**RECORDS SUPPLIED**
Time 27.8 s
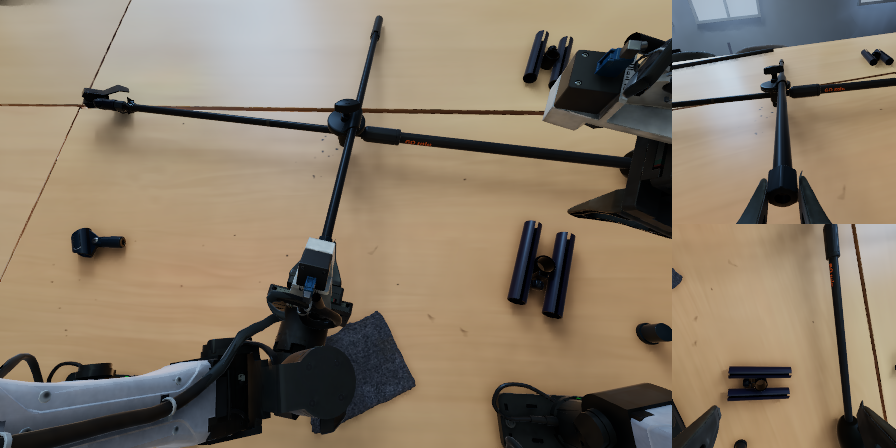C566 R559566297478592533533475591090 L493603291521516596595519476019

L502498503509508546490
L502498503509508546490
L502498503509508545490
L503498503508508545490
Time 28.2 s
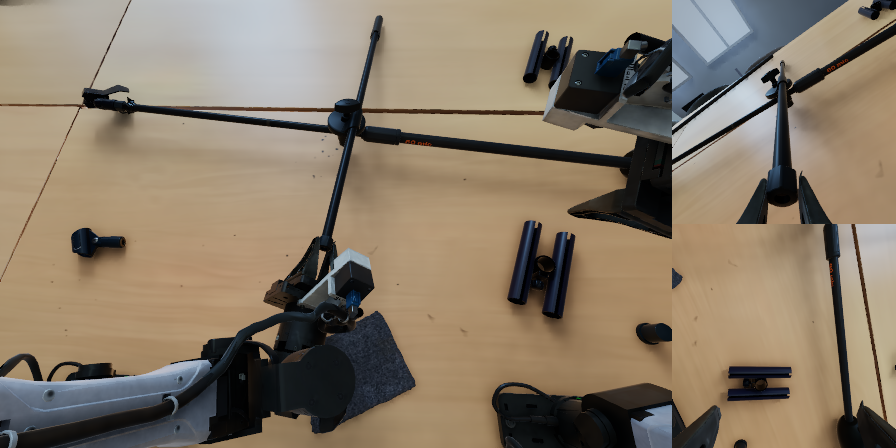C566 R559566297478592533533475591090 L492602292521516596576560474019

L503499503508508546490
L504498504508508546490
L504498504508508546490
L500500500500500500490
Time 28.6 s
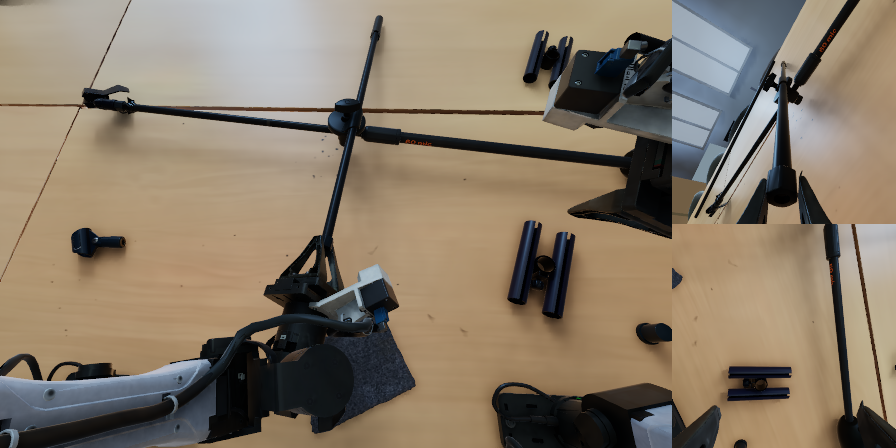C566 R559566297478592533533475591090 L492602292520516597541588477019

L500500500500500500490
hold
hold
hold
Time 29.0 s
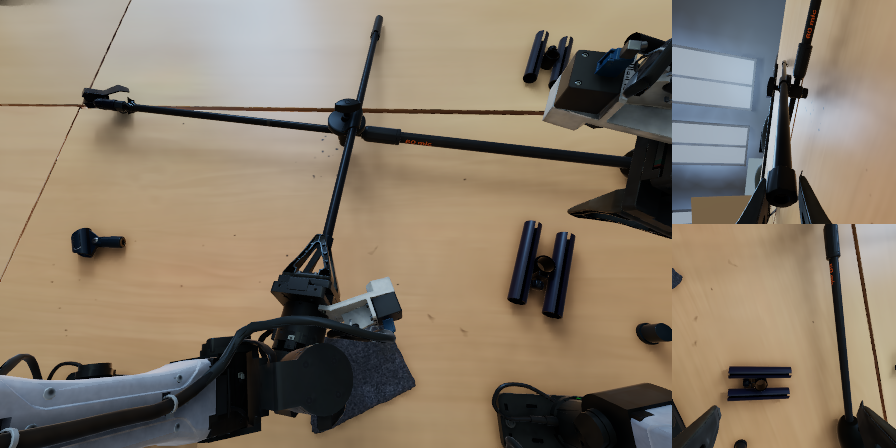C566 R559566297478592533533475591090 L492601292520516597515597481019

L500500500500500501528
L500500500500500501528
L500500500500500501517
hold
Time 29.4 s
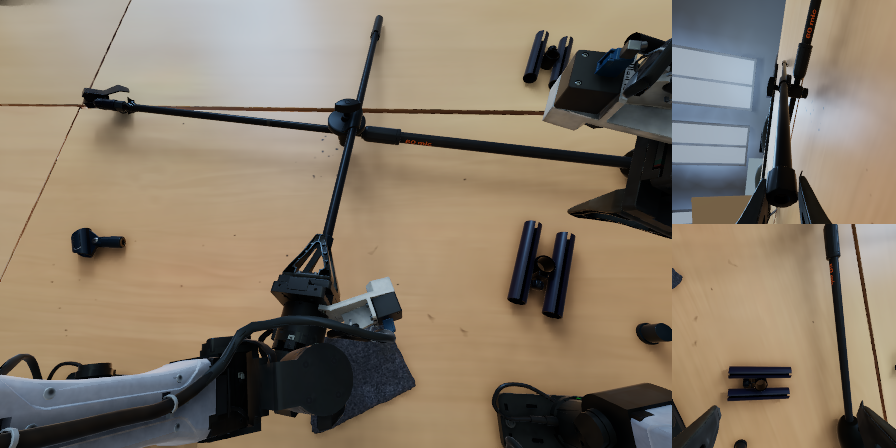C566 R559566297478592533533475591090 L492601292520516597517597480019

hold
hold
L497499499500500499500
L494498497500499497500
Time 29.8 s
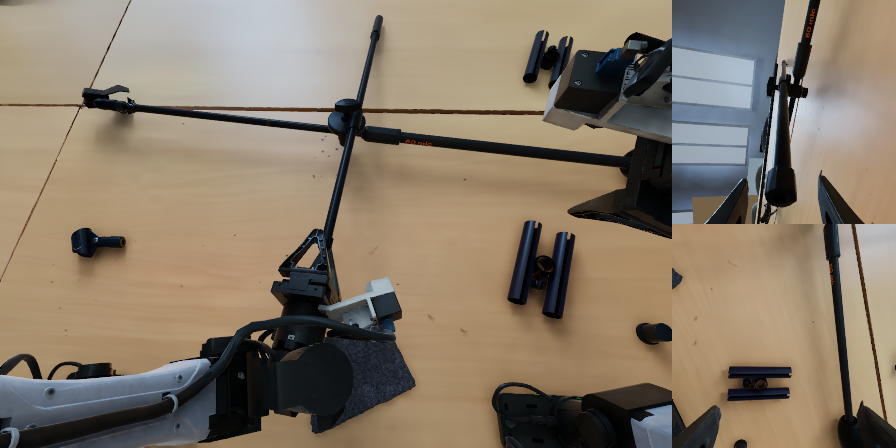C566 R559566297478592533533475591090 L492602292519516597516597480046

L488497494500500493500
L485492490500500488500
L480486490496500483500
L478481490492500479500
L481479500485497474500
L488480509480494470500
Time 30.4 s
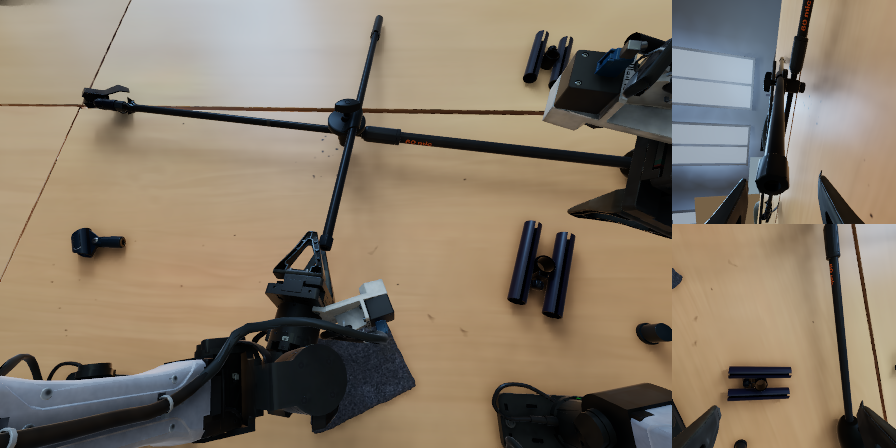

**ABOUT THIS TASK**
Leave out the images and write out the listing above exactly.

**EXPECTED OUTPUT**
Time 27.8 s
C566 R559566297478592533533475591090 L493603291521516596595519476019

L502498503509508546490
L502498503509508546490
L502498503509508545490
L503498503508508545490
Time 28.2 s
C566 R559566297478592533533475591090 L492602292521516596576560474019

L503499503508508546490
L504498504508508546490
L504498504508508546490
L500500500500500500490
Time 28.6 s
C566 R559566297478592533533475591090 L492602292520516597541588477019

L500500500500500500490
hold
hold
hold
Time 29.0 s
C566 R559566297478592533533475591090 L492601292520516597515597481019

L500500500500500501528
L500500500500500501528
L500500500500500501517
hold
Time 29.4 s
C566 R559566297478592533533475591090 L492601292520516597517597480019

hold
hold
L497499499500500499500
L494498497500499497500
Time 29.8 s
C566 R559566297478592533533475591090 L492602292519516597516597480046

L488497494500500493500
L485492490500500488500
L480486490496500483500
L478481490492500479500
L481479500485497474500
L488480509480494470500
Time 30.4 s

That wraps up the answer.